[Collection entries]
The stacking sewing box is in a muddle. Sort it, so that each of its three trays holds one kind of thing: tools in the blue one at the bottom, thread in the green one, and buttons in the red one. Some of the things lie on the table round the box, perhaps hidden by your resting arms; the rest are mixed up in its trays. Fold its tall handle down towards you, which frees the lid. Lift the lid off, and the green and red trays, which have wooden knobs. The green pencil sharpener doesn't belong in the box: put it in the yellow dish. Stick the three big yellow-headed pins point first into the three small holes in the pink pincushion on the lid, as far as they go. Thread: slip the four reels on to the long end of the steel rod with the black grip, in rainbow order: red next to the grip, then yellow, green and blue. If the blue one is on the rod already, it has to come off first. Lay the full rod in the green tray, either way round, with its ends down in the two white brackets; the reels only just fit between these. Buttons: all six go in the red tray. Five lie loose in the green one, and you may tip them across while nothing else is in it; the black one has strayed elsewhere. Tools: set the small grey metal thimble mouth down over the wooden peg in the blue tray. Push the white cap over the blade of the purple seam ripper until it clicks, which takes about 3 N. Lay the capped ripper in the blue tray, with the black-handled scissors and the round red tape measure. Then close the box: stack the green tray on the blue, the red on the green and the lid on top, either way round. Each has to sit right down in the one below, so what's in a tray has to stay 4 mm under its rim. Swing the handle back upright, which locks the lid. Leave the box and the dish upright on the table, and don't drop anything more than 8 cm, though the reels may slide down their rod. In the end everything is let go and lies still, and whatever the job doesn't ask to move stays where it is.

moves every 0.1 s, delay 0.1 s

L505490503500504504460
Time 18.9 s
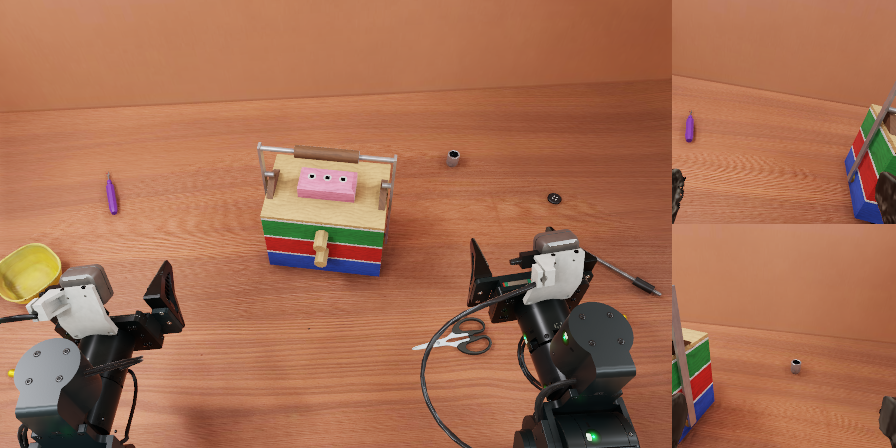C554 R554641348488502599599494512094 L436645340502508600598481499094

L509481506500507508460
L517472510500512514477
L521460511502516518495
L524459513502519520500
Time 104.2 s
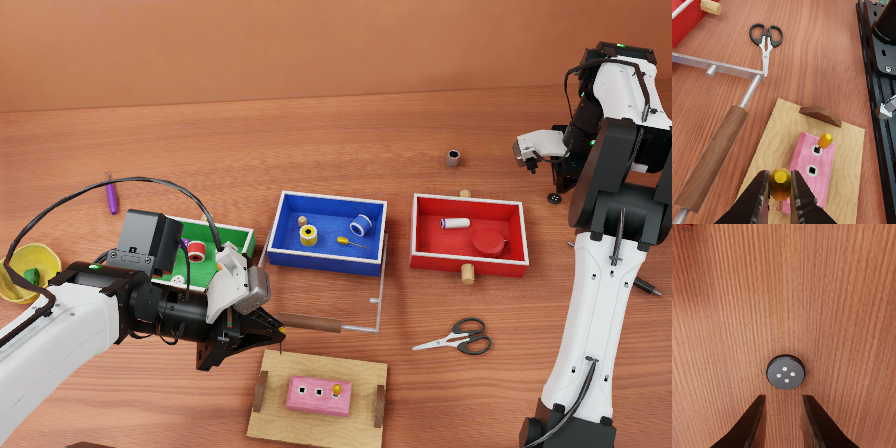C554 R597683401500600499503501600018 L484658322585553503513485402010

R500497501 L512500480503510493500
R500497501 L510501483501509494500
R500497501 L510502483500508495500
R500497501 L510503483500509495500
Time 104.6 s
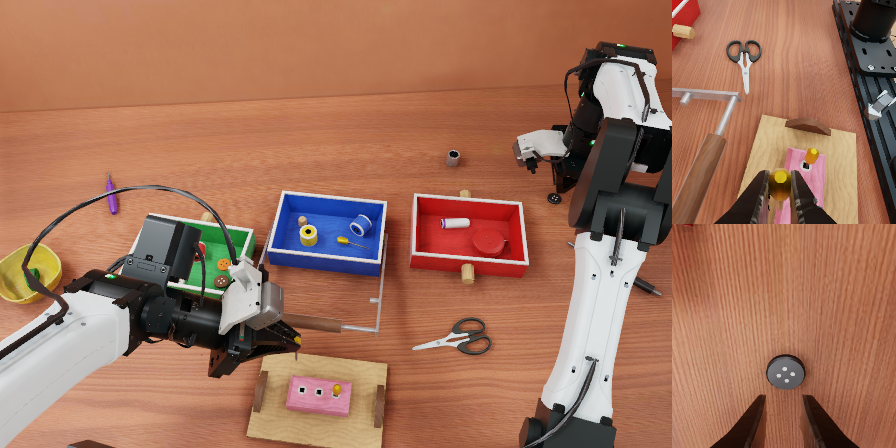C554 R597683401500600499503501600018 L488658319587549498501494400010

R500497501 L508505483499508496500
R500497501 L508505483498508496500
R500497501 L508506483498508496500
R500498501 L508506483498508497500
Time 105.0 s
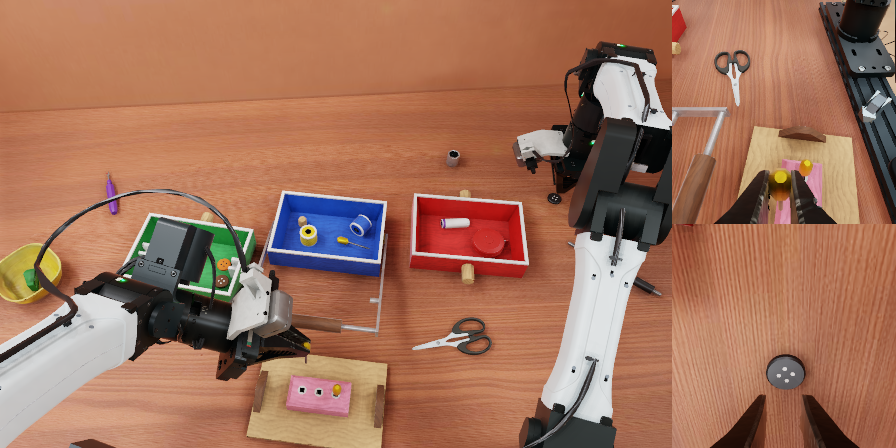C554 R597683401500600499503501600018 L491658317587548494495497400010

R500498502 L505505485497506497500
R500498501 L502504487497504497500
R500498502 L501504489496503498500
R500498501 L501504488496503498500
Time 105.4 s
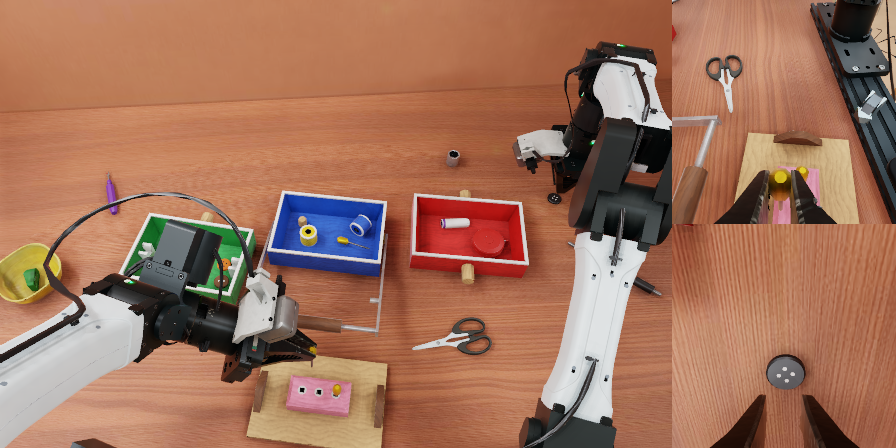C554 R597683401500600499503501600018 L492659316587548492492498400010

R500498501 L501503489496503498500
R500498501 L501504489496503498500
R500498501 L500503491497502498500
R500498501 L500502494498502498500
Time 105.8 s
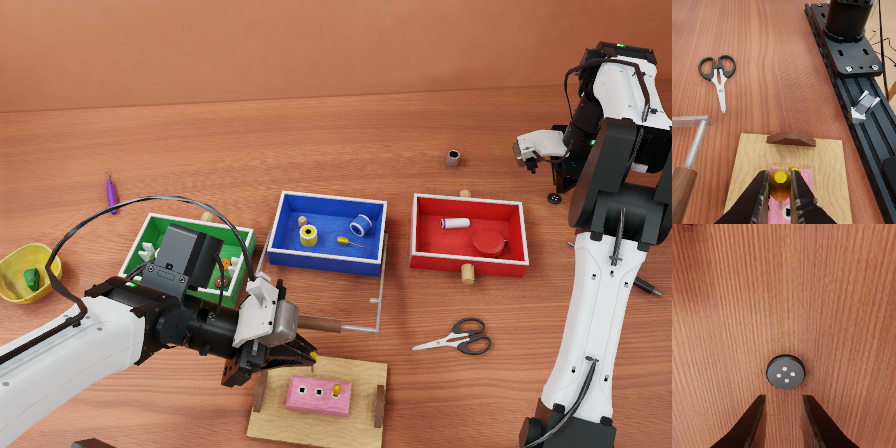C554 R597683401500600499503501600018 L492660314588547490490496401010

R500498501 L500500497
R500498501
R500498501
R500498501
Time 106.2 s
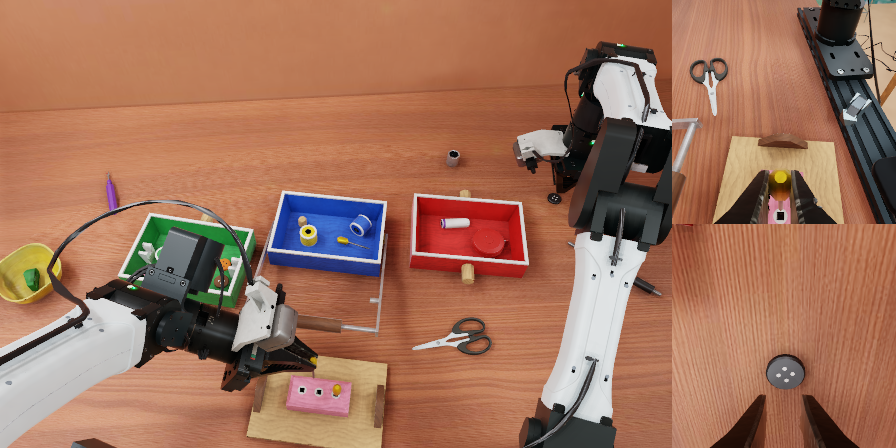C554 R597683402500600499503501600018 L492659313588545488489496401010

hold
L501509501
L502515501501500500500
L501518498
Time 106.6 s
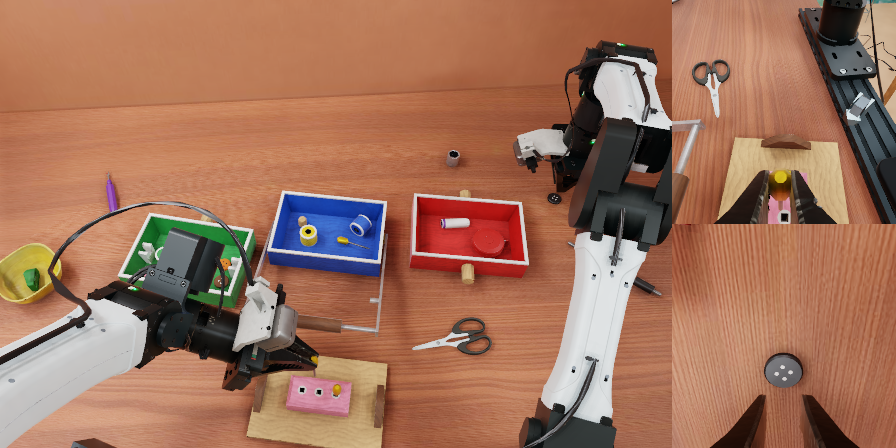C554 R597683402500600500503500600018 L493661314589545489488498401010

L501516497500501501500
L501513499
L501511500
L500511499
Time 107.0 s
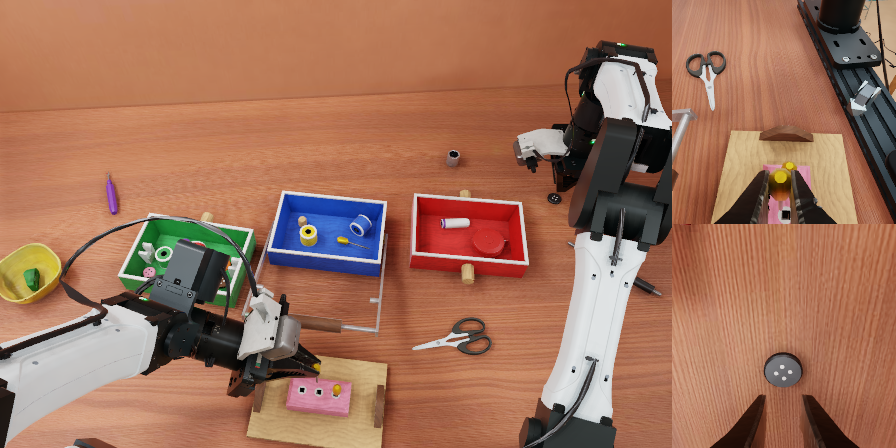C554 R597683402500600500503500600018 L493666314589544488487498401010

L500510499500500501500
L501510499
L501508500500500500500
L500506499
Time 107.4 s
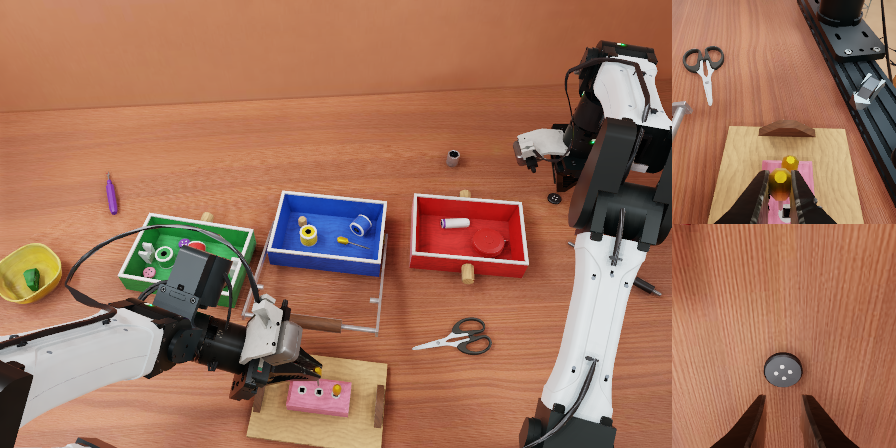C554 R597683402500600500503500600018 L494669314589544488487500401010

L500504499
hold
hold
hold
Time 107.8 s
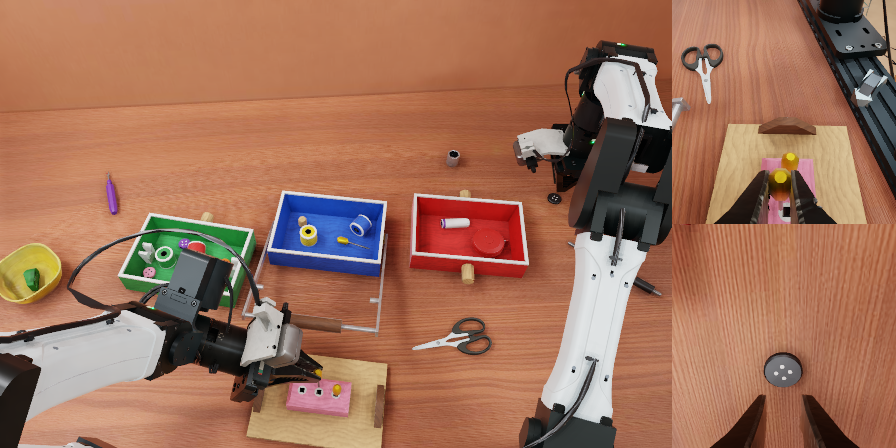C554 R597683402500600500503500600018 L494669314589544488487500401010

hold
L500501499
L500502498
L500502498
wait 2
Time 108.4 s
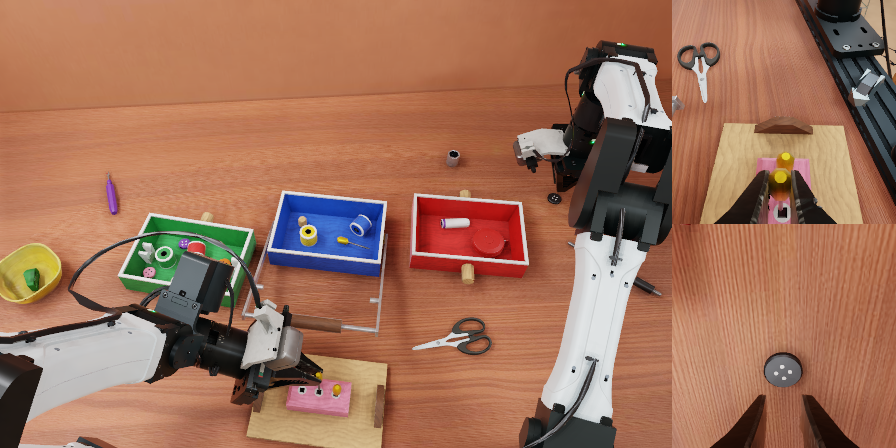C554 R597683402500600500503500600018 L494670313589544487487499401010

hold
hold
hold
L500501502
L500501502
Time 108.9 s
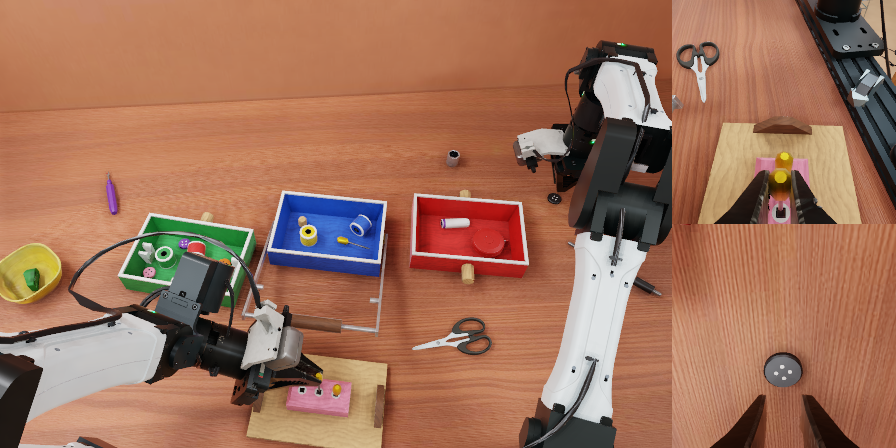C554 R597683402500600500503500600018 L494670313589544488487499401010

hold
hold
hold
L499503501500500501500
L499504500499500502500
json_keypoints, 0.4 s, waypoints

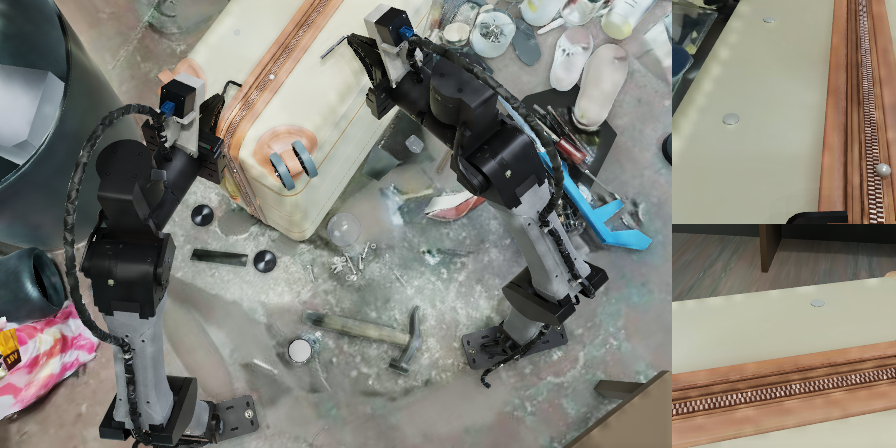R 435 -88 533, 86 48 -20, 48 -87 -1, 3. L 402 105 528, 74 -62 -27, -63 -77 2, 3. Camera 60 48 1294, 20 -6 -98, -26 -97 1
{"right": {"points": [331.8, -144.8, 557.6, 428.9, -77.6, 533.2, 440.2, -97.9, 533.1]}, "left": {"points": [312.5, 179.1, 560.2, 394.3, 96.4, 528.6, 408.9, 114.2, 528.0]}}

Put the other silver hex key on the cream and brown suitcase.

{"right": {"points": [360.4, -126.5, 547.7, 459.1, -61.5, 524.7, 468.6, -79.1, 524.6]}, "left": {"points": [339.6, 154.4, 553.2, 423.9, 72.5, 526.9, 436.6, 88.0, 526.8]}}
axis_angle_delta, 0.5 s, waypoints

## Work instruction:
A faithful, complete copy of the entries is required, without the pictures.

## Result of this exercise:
The stacking sewing box is in a muddle. Sort it, so that each of its three trays holds one kind of thing: tools in the blue one at the bottom, thread in the green one, and buttons in the red one. Some of the things lie on the table round the box, perhaps hidden by your resting arms; the rest are mixed up in its trays. Fold its tall handle down towards you, which frees the lid. Lift the lid off, and the green and red trays, which have wooden knobs. The green pencil sharpener doesn't belong in the box: put it in the yellow dish. Stick the three big yellow-headed pins point first into the three small holes in the pink pincushion on the lid, as far as they go. Thread: slip the four reels on to the long end of the steel rod with the black grip, in rainbow order: red next to the grip, then yellow, green and blue. If the blue one is on the rod already, it has to come off first. Lay the full rod in the green tray, either way round, with its ends down in the two white brackets; the reels only just fit between these. Buttons: all six go in the red tray. Five lie loose in the green one, and you may tip them across while nothing else is in it; the black one has strayed elsewhere. Tools: set the small grey metal thimble mouth down over the wooden peg in the blue tray. Push the white cap over the blade of the purple seam ripper until it clicks, which takes about 3 N. Lay the capped ripper in the blue tray, with the black-handled scissors and the round red tape measure. Then close the box: stack the green tray on the blue, the red on the green and the lid on top, either way round. Each has to sit right down in the one below, so what's in a tray has to stay 4 mm under its rim. Swing the handle back upright, which locks the lid. Leave the box and the dish upright on the table, and don't drop anything more than 8 cm, though the reels may slide down their rod. In the end everything is let go and lies still, and whatever the job doesn't ask to move stays where it is.

moves every 0.1 s, delay 0.1 s

L505490503500504504460
Time 18.9 s
C554 R554641348488502599599494512094 L436645340502508600598481499094

L509481506500507508460
L517472510500512514477
L521460511502516518495
L524459513502519520500
Time 104.2 s
C554 R597683401500600499503501600018 L484658322585553503513485402010

R500497501 L512500480503510493500
R500497501 L510501483501509494500
R500497501 L510502483500508495500
R500497501 L510503483500509495500
Time 104.6 s
C554 R597683401500600499503501600018 L488658319587549498501494400010

R500497501 L508505483499508496500
R500497501 L508505483498508496500
R500497501 L508506483498508496500
R500498501 L508506483498508497500
Time 105.0 s
C554 R597683401500600499503501600018 L491658317587548494495497400010

R500498502 L505505485497506497500
R500498501 L502504487497504497500
R500498502 L501504489496503498500
R500498501 L501504488496503498500
Time 105.4 s
C554 R597683401500600499503501600018 L492659316587548492492498400010

R500498501 L501503489496503498500
R500498501 L501504489496503498500
R500498501 L500503491497502498500
R500498501 L500502494498502498500
Time 105.8 s
C554 R597683401500600499503501600018 L492660314588547490490496401010

R500498501 L500500497
R500498501
R500498501
R500498501
Time 106.2 s
C554 R597683402500600499503501600018 L492659313588545488489496401010

hold
L501509501
L502515501501500500500
L501518498
Time 106.6 s
C554 R597683402500600500503500600018 L493661314589545489488498401010

L501516497500501501500
L501513499
L501511500
L500511499
Time 107.0 s
C554 R597683402500600500503500600018 L493666314589544488487498401010

L500510499500500501500
L501510499
L501508500500500500500
L500506499
Time 107.4 s
C554 R597683402500600500503500600018 L494669314589544488487500401010

L500504499
hold
hold
hold
Time 107.8 s
C554 R597683402500600500503500600018 L494669314589544488487500401010

hold
L500501499
L500502498
L500502498
wait 2
Time 108.4 s
C554 R597683402500600500503500600018 L494670313589544487487499401010

hold
hold
hold
L500501502
L500501502
Time 108.9 s
C554 R597683402500600500503500600018 L494670313589544488487499401010

hold
hold
hold
L499503501500500501500
L499504500499500502500
json_keypoints, 0.4 s, waypoints

R 435 -88 533, 86 48 -20, 48 -87 -1, 3. L 402 105 528, 74 -62 -27, -63 -77 2, 3. Camera 60 48 1294, 20 -6 -98, -26 -97 1
{"right": {"points": [331.8, -144.8, 557.6, 428.9, -77.6, 533.2, 440.2, -97.9, 533.1]}, "left": {"points": [312.5, 179.1, 560.2, 394.3, 96.4, 528.6, 408.9, 114.2, 528.0]}}

Put the other silver hex key on the cream and brown suitcase.

{"right": {"points": [360.4, -126.5, 547.7, 459.1, -61.5, 524.7, 468.6, -79.1, 524.6]}, "left": {"points": [339.6, 154.4, 553.2, 423.9, 72.5, 526.9, 436.6, 88.0, 526.8]}}
axis_angle_delta, 0.5 s, waypoints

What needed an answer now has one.